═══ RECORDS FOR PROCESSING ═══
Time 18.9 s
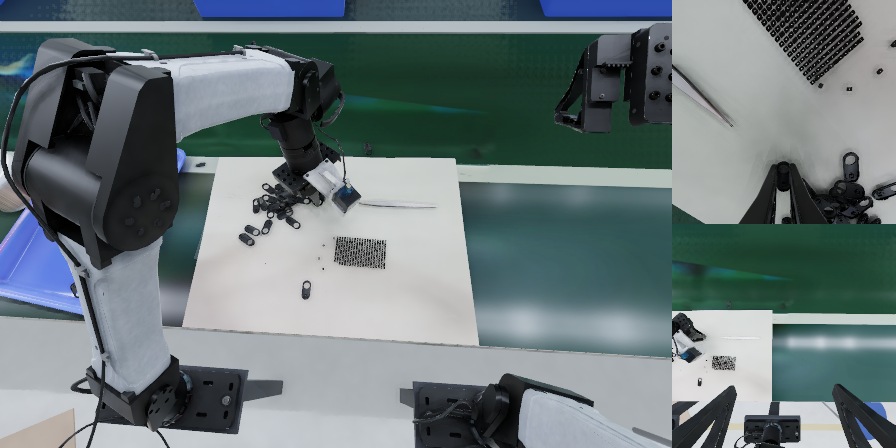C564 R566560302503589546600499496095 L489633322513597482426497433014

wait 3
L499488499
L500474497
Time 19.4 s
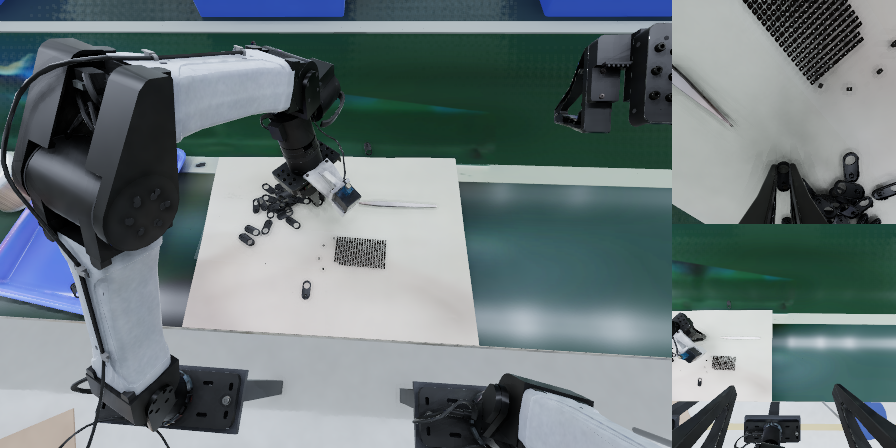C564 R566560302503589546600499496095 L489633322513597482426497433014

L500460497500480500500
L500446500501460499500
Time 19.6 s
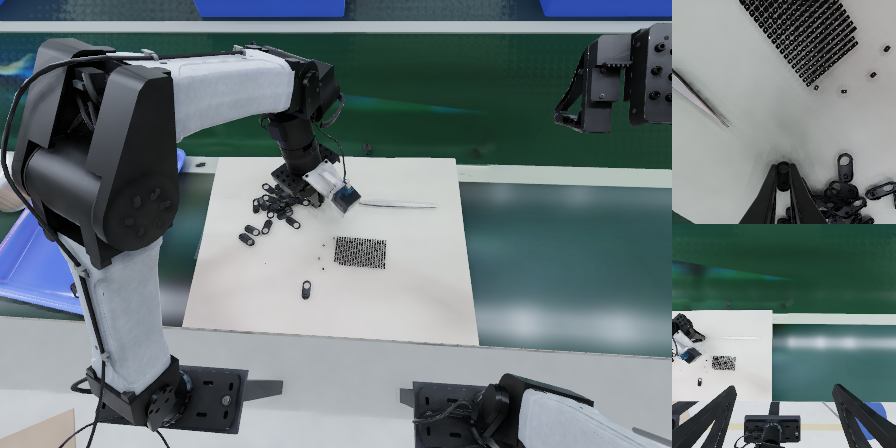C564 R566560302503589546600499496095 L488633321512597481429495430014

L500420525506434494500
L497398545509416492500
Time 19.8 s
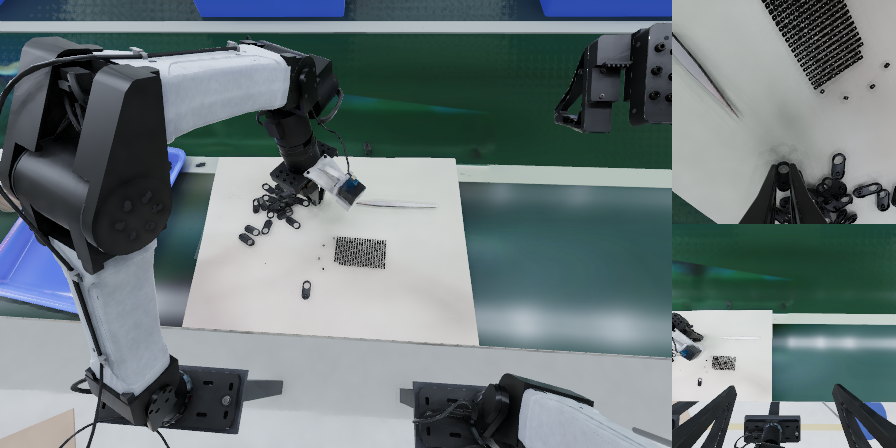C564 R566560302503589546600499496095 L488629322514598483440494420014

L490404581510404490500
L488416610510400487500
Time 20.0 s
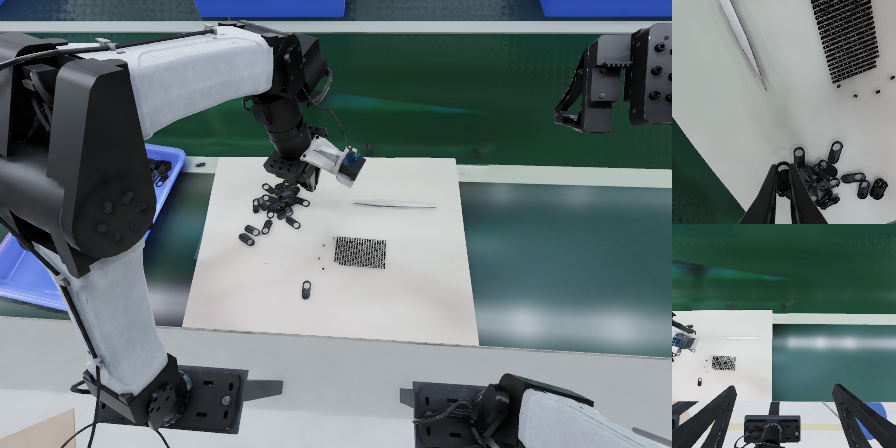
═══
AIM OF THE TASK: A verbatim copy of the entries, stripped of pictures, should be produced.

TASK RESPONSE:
Time 18.9 s
C564 R566560302503589546600499496095 L489633322513597482426497433014

wait 3
L499488499
L500474497
Time 19.4 s
C564 R566560302503589546600499496095 L489633322513597482426497433014

L500460497500480500500
L500446500501460499500
Time 19.6 s
C564 R566560302503589546600499496095 L488633321512597481429495430014

L500420525506434494500
L497398545509416492500
Time 19.8 s
C564 R566560302503589546600499496095 L488629322514598483440494420014

L490404581510404490500
L488416610510400487500
Time 20.0 s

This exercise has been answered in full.